Furthermore, the firm said the much-needed RBZ authority to increase promotional spend in South Africa had been secured and this would help to support market penetration efforts to grow packed tea exports.
“Export earnings from macadamia nuts, avocadoes and coffee grew by 78% from US$4,5 million in prior year to US$8 million in the year ended 31 March 2020. As a percentage of total exports, these three crops contributed 43% up from 25% in the prior year. Contribution of the high value crops to the company’s export earnings is expected to rise to 60% by March 2022 as the bulk of them reach maturity. In volume terms, macadamia and avocado export sales grew by 129% and 39% respectively,” Moxon said.
To mitigate the inefficiencies caused by power shortages in the country, the company has embarked on a 7,5 megawatt (MW) solar project covering all estates and its Mutare factory.
Phases 1 to 3 of the project covering Ratelshoek, Tingamira and Jersey estates are already under implementation. Ratelshoek’s 1,8MW solar plant is expected to be completed by end of next month.
“Tingamira’s 1,6MW and Jersey’s 2MW plants are expected to be completed by December 2020. By end of December 2020 we will have implemented 72% of the project. This project is expected to result in an efficient and integrated power supply system that will give impetus to the growth and maturity of our high value crops and efficient crop processing,” Moxon said.
On its hospitality subsidiary, profit-after-tax from continuing operations increased to $184,7 million in the current year from $72,5 million in the previous year.
“The refurbishment of The Victoria Falls Hotel was due to commence in April 2020 but has been disrupted by the outbreak of the COVID-19 pandemic. The hotel closed in March 2020 when international travel and tourism stopped as countries implemented travel restrictions and lockdowns to contain the spread of the coronavirus,” Moxon
In addition, the company said plans to renovate and upgrade the group’s property portfolio were at an advanced stage and the roll out was anticipated to commence during the second half of the forthcoming financial year.
He added that several tenants had expressed interest to lease the properties which were left vacant following the closure of the group’s departmental stores.

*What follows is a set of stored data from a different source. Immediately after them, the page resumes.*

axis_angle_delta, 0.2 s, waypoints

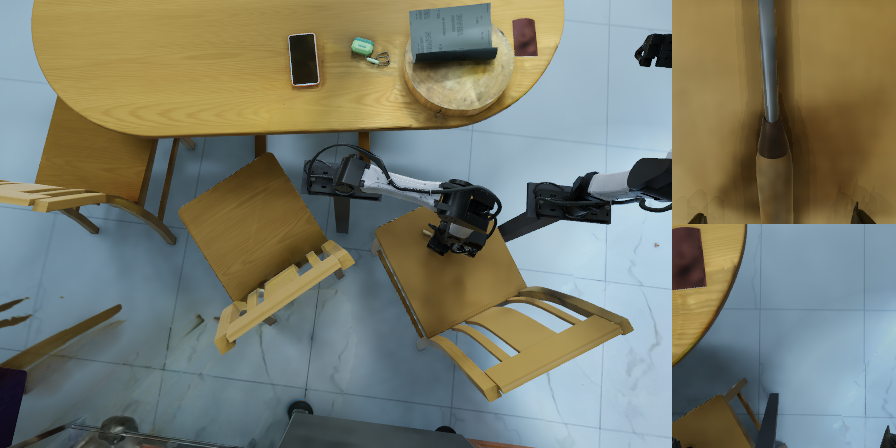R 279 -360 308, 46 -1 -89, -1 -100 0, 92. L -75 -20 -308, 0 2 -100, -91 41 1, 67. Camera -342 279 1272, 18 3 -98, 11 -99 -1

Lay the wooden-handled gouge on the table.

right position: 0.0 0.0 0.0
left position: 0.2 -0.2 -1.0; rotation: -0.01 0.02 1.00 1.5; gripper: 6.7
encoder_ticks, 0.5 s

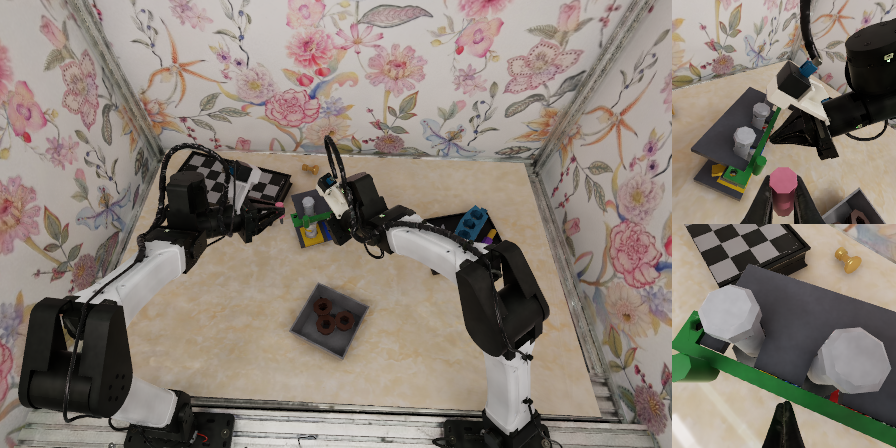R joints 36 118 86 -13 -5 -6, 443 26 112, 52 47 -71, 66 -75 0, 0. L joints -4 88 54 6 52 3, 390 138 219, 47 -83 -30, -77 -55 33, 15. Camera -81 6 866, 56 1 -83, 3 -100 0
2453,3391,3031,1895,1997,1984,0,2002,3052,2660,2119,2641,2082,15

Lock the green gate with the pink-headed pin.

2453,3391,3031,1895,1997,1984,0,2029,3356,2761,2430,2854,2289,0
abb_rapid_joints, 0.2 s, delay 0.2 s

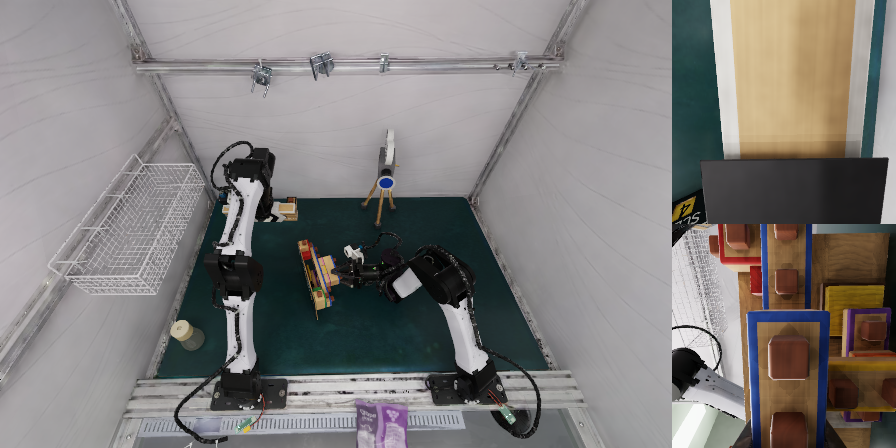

The security services segment, Meikles Guard Services fared well during the financial year and was not disrupted by loss of contract when the departmental stores closed. The segment secured additional contracts from third parties during the year.
“The group did not anticipate the advent of COVID-19. The impact of the virus has affected the latter part of the financial year under review. It is apparent that the continued impact of the virus will affect the world and Zimbabwe for an unpredictable period into the group’s new financial year,” Moxon said.